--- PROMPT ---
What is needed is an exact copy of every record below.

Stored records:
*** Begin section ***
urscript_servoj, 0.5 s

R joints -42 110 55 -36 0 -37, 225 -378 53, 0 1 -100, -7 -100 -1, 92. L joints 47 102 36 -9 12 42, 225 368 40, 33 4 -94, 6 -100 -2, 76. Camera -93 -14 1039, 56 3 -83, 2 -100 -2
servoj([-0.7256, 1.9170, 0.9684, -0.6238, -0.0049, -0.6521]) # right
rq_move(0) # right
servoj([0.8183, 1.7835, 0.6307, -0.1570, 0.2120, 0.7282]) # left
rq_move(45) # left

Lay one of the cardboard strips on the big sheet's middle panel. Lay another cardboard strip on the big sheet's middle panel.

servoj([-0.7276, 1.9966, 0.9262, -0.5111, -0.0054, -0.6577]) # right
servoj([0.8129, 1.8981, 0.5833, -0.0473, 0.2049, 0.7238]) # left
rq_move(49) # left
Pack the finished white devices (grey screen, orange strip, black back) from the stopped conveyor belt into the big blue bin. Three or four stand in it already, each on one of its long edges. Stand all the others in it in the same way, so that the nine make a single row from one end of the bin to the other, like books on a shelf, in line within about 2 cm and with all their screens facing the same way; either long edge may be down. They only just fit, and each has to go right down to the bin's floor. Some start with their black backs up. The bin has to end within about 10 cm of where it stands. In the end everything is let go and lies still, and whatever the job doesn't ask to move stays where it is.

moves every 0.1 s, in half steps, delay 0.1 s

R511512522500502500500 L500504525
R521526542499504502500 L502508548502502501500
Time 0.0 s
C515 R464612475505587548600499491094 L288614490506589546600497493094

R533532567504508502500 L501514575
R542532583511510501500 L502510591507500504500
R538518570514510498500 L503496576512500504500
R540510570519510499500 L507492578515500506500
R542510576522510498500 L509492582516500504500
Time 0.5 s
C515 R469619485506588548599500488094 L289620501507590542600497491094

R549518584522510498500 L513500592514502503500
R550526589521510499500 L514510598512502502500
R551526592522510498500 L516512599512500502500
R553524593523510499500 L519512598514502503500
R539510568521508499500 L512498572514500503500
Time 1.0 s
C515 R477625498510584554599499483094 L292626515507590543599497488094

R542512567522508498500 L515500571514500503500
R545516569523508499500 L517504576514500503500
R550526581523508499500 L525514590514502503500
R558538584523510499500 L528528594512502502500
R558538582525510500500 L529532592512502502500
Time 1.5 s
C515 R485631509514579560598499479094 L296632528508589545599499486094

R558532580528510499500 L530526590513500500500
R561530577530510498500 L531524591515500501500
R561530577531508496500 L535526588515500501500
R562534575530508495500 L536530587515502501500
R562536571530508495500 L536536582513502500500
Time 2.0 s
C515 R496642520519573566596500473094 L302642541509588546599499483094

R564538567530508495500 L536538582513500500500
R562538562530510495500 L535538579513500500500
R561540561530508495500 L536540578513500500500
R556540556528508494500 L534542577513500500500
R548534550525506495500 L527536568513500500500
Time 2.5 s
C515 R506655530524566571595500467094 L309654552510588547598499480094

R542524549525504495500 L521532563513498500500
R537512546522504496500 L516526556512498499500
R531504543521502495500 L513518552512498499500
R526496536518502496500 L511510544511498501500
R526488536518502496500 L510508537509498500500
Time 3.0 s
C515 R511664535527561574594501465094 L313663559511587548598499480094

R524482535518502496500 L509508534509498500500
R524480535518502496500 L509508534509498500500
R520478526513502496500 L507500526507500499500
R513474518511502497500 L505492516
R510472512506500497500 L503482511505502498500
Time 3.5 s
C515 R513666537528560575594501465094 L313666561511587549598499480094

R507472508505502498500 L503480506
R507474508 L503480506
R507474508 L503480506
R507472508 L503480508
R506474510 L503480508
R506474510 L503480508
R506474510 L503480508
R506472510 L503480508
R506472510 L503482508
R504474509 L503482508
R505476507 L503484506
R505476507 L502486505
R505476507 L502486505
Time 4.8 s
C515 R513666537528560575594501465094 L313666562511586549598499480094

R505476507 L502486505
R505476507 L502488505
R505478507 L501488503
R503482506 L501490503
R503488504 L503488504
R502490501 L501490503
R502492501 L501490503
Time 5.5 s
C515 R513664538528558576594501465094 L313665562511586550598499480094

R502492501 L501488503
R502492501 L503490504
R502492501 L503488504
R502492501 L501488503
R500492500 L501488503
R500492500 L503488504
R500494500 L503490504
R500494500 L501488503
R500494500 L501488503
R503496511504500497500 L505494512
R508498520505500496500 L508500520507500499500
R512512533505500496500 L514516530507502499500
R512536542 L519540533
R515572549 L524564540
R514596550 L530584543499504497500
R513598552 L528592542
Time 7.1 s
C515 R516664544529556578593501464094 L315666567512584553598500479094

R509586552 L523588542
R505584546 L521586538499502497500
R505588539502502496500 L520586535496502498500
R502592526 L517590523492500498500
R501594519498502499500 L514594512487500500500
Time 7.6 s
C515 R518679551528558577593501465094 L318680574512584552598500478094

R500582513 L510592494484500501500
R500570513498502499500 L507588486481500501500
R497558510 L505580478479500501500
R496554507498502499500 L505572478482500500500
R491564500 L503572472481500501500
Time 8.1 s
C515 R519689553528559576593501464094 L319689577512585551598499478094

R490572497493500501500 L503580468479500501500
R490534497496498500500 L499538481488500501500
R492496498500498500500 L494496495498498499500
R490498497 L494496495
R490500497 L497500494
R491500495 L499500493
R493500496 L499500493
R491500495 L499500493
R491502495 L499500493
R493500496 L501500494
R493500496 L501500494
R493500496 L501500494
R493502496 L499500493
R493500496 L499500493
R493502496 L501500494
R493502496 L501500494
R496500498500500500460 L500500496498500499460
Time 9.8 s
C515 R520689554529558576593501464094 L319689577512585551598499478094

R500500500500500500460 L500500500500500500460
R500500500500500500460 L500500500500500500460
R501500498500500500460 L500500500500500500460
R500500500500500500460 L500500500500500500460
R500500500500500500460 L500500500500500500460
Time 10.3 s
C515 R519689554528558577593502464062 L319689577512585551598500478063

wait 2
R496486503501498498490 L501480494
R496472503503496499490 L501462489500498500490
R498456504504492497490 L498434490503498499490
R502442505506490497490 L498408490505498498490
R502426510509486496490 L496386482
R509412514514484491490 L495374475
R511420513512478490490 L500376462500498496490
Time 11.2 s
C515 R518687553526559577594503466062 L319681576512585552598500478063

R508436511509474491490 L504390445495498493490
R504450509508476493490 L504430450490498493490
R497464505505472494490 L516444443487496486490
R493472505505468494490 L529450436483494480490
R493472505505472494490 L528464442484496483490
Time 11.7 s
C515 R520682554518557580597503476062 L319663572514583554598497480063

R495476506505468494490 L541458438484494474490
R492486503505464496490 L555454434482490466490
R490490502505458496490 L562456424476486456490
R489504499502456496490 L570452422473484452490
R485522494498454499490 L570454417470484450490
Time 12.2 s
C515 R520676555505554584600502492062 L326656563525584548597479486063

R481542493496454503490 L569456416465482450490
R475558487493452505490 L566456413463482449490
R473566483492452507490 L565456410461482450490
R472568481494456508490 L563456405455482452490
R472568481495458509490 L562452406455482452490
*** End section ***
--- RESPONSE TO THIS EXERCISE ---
urscript_servoj, 0.5 s

R joints -42 110 55 -36 0 -37, 225 -378 53, 0 1 -100, -7 -100 -1, 92. L joints 47 102 36 -9 12 42, 225 368 40, 33 4 -94, 6 -100 -2, 76. Camera -93 -14 1039, 56 3 -83, 2 -100 -2
servoj([-0.7256, 1.9170, 0.9684, -0.6238, -0.0049, -0.6521]) # right
rq_move(0) # right
servoj([0.8183, 1.7835, 0.6307, -0.1570, 0.2120, 0.7282]) # left
rq_move(45) # left

Lay one of the cardboard strips on the big sheet's middle panel. Lay another cardboard strip on the big sheet's middle panel.

servoj([-0.7276, 1.9966, 0.9262, -0.5111, -0.0054, -0.6577]) # right
servoj([0.8129, 1.8981, 0.5833, -0.0473, 0.2049, 0.7238]) # left
rq_move(49) # left
Pack the finished white devices (grey screen, orange strip, black back) from the stopped conveyor belt into the big blue bin. Three or four stand in it already, each on one of its long edges. Stand all the others in it in the same way, so that the nine make a single row from one end of the bin to the other, like books on a shelf, in line within about 2 cm and with all their screens facing the same way; either long edge may be down. They only just fit, and each has to go right down to the bin's floor. Some start with their black backs up. The bin has to end within about 10 cm of where it stands. In the end everything is let go and lies still, and whatever the job doesn't ask to move stays where it is.

moves every 0.1 s, in half steps, delay 0.1 s

R511512522500502500500 L500504525
R521526542499504502500 L502508548502502501500
Time 0.0 s
C515 R464612475505587548600499491094 L288614490506589546600497493094

R533532567504508502500 L501514575
R542532583511510501500 L502510591507500504500
R538518570514510498500 L503496576512500504500
R540510570519510499500 L507492578515500506500
R542510576522510498500 L509492582516500504500
Time 0.5 s
C515 R469619485506588548599500488094 L289620501507590542600497491094

R549518584522510498500 L513500592514502503500
R550526589521510499500 L514510598512502502500
R551526592522510498500 L516512599512500502500
R553524593523510499500 L519512598514502503500
R539510568521508499500 L512498572514500503500
Time 1.0 s
C515 R477625498510584554599499483094 L292626515507590543599497488094

R542512567522508498500 L515500571514500503500
R545516569523508499500 L517504576514500503500
R550526581523508499500 L525514590514502503500
R558538584523510499500 L528528594512502502500
R558538582525510500500 L529532592512502502500
Time 1.5 s
C515 R485631509514579560598499479094 L296632528508589545599499486094

R558532580528510499500 L530526590513500500500
R561530577530510498500 L531524591515500501500
R561530577531508496500 L535526588515500501500
R562534575530508495500 L536530587515502501500
R562536571530508495500 L536536582513502500500
Time 2.0 s
C515 R496642520519573566596500473094 L302642541509588546599499483094

R564538567530508495500 L536538582513500500500
R562538562530510495500 L535538579513500500500
R561540561530508495500 L536540578513500500500
R556540556528508494500 L534542577513500500500
R548534550525506495500 L527536568513500500500
Time 2.5 s
C515 R506655530524566571595500467094 L309654552510588547598499480094

R542524549525504495500 L521532563513498500500
R537512546522504496500 L516526556512498499500
R531504543521502495500 L513518552512498499500
R526496536518502496500 L511510544511498501500
R526488536518502496500 L510508537509498500500
Time 3.0 s
C515 R511664535527561574594501465094 L313663559511587548598499480094

R524482535518502496500 L509508534509498500500
R524480535518502496500 L509508534509498500500
R520478526513502496500 L507500526507500499500
R513474518511502497500 L505492516
R510472512506500497500 L503482511505502498500
Time 3.5 s
C515 R513666537528560575594501465094 L313666561511587549598499480094

R507472508505502498500 L503480506
R507474508 L503480506
R507474508 L503480506
R507472508 L503480508
R506474510 L503480508
R506474510 L503480508
R506474510 L503480508
R506472510 L503480508
R506472510 L503482508
R504474509 L503482508
R505476507 L503484506
R505476507 L502486505
R505476507 L502486505
Time 4.8 s
C515 R513666537528560575594501465094 L313666562511586549598499480094

R505476507 L502486505
R505476507 L502488505
R505478507 L501488503
R503482506 L501490503
R503488504 L503488504
R502490501 L501490503
R502492501 L501490503
Time 5.5 s
C515 R513664538528558576594501465094 L313665562511586550598499480094

R502492501 L501488503
R502492501 L503490504
R502492501 L503488504
R502492501 L501488503
R500492500 L501488503
R500492500 L503488504
R500494500 L503490504
R500494500 L501488503
R500494500 L501488503
R503496511504500497500 L505494512
R508498520505500496500 L508500520507500499500
R512512533505500496500 L514516530507502499500
R512536542 L519540533
R515572549 L524564540
R514596550 L530584543499504497500
R513598552 L528592542
Time 7.1 s
C515 R516664544529556578593501464094 L315666567512584553598500479094

R509586552 L523588542
R505584546 L521586538499502497500
R505588539502502496500 L520586535496502498500
R502592526 L517590523492500498500
R501594519498502499500 L514594512487500500500
Time 7.6 s
C515 R518679551528558577593501465094 L318680574512584552598500478094

R500582513 L510592494484500501500
R500570513498502499500 L507588486481500501500
R497558510 L505580478479500501500
R496554507498502499500 L505572478482500500500
R491564500 L503572472481500501500
Time 8.1 s
C515 R519689553528559576593501464094 L319689577512585551598499478094

R490572497493500501500 L503580468479500501500
R490534497496498500500 L499538481488500501500
R492496498500498500500 L494496495498498499500
R490498497 L494496495
R490500497 L497500494
R491500495 L499500493
R493500496 L499500493
R491500495 L499500493
R491502495 L499500493
R493500496 L501500494
R493500496 L501500494
R493500496 L501500494
R493502496 L499500493
R493500496 L499500493
R493502496 L501500494
R493502496 L501500494
R496500498500500500460 L500500496498500499460
Time 9.8 s
C515 R520689554529558576593501464094 L319689577512585551598499478094

R500500500500500500460 L500500500500500500460
R500500500500500500460 L500500500500500500460
R501500498500500500460 L500500500500500500460
R500500500500500500460 L500500500500500500460
R500500500500500500460 L500500500500500500460
Time 10.3 s
C515 R519689554528558577593502464062 L319689577512585551598500478063

wait 2
R496486503501498498490 L501480494
R496472503503496499490 L501462489500498500490
R498456504504492497490 L498434490503498499490
R502442505506490497490 L498408490505498498490
R502426510509486496490 L496386482
R509412514514484491490 L495374475
R511420513512478490490 L500376462500498496490
Time 11.2 s
C515 R518687553526559577594503466062 L319681576512585552598500478063

R508436511509474491490 L504390445495498493490
R504450509508476493490 L504430450490498493490
R497464505505472494490 L516444443487496486490
R493472505505468494490 L529450436483494480490
R493472505505472494490 L528464442484496483490
Time 11.7 s
C515 R520682554518557580597503476062 L319663572514583554598497480063

R495476506505468494490 L541458438484494474490
R492486503505464496490 L555454434482490466490
R490490502505458496490 L562456424476486456490
R489504499502456496490 L570452422473484452490
R485522494498454499490 L570454417470484450490
Time 12.2 s
C515 R520676555505554584600502492062 L326656563525584548597479486063

R481542493496454503490 L569456416465482450490
R475558487493452505490 L566456413463482449490
R473566483492452507490 L565456410461482450490
R472568481494456508490 L563456405455482452490
R472568481495458509490 L562452406455482452490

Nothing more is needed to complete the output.